Схватив ее за бедра, Дэш теснее прижимал ее к себе, заполняя ее целиком, и теперь, когда он двигался в ней, она чувствовала только наслаждение, ненасытную страсть.

Пиппин подхватила ритм его движений, жадно выгибаясь навстречу. Он дразнил ее, то медленно поглаживая, то усиливая давление, заставляя ее молить:

- О, Дэш!

Он увеличил темп, утоляя ее голод, ее внутренние мышцы сильнее сжимали его копье.

С каждым движением мир вокруг ускользал, и Пиппин чувствовала лишь этого мужчину, его все нараставшее желание. Она двигалась вместе с ним, цеплялась за него, а он возносил ее на такие высоты блаженства, что она и вообразить не могла.

- Дэш, о, Дэш! - выкрикнула она.

Ее тело содрогнулось. Вихрь наслаждения взметнулся внезапно, будто Дэш выпустил на волю дремавшую в ней бурю. Волны экстаза накатывали на нее одна задругой, а он все продолжал бой, потом вдруг на миг замер, заполнил ее одним сильным быстрым движением и застонал, найдя собственное убежище в бушующем море, которое они сотворили своей страстью.

Она сомкнула вокруг него ноги, прижимая к себе, а он продолжал двигаться в ней, посылая мягкие волны, которые эхом прокатывались по ней.

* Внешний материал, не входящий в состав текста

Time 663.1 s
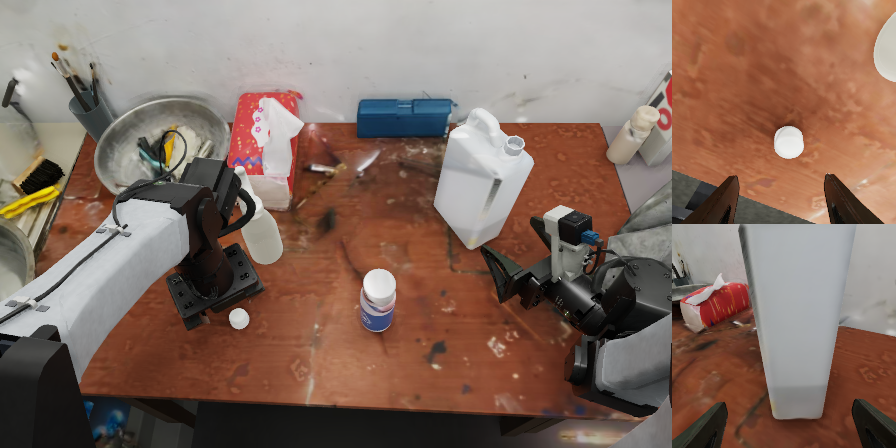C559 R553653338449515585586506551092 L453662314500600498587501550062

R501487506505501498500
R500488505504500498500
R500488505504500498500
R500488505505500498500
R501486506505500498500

Стояла темная морозная ночь, но на маленьком чердаке дома на Брук-стрит Пиппин и Дэш обрели собственный рай. И оба молча молились, чтобы этот рай остался с ними навечно. Или, по крайней мере, всю эту ночь.

Пиппин шевельнулась перед рассветом. Холод пробрался под одеяло, и она задрожала. Потянувшись к Дэшу, она нашла пустоту.